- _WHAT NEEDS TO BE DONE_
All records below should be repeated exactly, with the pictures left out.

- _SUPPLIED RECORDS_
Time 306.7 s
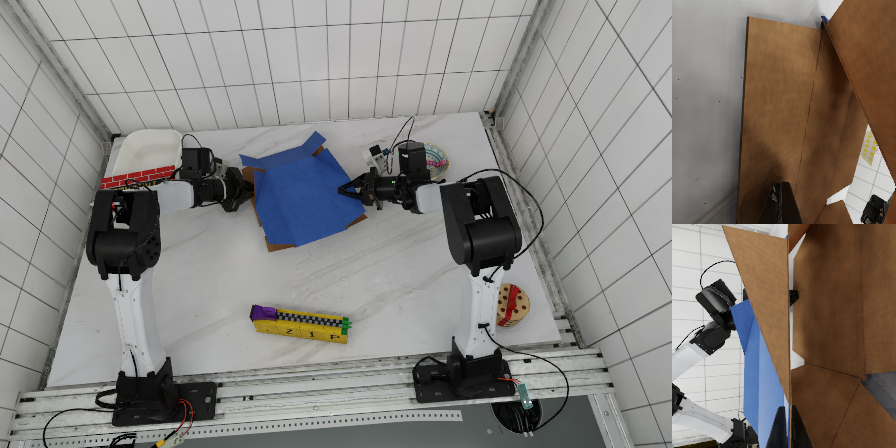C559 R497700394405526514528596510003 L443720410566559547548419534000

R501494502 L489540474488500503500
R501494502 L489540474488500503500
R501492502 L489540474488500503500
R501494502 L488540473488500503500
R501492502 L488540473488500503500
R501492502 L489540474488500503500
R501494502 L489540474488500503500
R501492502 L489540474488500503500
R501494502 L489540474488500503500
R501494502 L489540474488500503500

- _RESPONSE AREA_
Time 306.7 s
C559 R497700394405526514528596510003 L443720410566559547548419534000

R501494502 L489540474488500503500
R501494502 L489540474488500503500
R501492502 L489540474488500503500
R501494502 L488540473488500503500
R501492502 L488540473488500503500
R501492502 L489540474488500503500
R501494502 L489540474488500503500
R501492502 L489540474488500503500
R501494502 L489540474488500503500
R501494502 L489540474488500503500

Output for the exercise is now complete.